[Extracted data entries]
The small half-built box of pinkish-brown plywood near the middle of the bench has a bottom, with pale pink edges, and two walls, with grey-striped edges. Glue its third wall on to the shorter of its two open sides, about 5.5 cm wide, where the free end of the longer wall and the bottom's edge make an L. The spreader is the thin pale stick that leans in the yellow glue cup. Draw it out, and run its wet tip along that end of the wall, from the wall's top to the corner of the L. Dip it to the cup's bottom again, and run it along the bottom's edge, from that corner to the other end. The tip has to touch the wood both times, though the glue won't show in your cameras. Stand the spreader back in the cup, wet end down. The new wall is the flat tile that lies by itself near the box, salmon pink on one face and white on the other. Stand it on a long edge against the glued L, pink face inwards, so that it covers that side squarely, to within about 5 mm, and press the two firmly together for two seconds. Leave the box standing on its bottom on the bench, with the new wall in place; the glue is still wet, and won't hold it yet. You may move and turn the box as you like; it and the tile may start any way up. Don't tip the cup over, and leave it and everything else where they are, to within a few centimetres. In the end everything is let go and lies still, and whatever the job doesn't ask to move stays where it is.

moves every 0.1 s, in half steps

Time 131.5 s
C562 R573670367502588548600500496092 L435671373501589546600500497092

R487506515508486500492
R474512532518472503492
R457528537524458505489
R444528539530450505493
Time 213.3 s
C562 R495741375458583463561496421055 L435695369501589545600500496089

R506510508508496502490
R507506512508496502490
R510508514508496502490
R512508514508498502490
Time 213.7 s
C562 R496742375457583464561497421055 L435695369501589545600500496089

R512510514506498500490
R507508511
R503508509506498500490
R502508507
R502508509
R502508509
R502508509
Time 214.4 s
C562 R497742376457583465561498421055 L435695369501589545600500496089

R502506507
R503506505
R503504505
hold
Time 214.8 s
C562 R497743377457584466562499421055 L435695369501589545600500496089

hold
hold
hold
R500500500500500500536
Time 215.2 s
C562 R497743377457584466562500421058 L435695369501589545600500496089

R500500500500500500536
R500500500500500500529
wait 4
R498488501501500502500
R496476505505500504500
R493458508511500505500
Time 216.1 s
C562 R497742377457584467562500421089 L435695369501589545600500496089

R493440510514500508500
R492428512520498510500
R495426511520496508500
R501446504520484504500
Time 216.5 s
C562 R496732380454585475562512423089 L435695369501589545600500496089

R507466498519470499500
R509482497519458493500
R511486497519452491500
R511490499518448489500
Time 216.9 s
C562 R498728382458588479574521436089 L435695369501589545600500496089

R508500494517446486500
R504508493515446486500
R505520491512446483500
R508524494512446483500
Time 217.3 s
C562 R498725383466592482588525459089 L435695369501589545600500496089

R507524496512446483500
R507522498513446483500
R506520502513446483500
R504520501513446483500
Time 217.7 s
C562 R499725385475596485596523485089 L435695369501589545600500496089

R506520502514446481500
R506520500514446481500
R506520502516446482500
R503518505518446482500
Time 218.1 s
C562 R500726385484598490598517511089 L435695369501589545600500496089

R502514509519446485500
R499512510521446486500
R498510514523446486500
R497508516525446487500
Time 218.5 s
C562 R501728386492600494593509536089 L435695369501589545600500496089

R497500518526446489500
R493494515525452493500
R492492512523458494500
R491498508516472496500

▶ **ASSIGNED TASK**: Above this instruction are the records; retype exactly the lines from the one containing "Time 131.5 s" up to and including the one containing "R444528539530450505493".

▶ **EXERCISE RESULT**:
Time 131.5 s
C562 R573670367502588548600500496092 L435671373501589546600500497092

R487506515508486500492
R474512532518472503492
R457528537524458505489
R444528539530450505493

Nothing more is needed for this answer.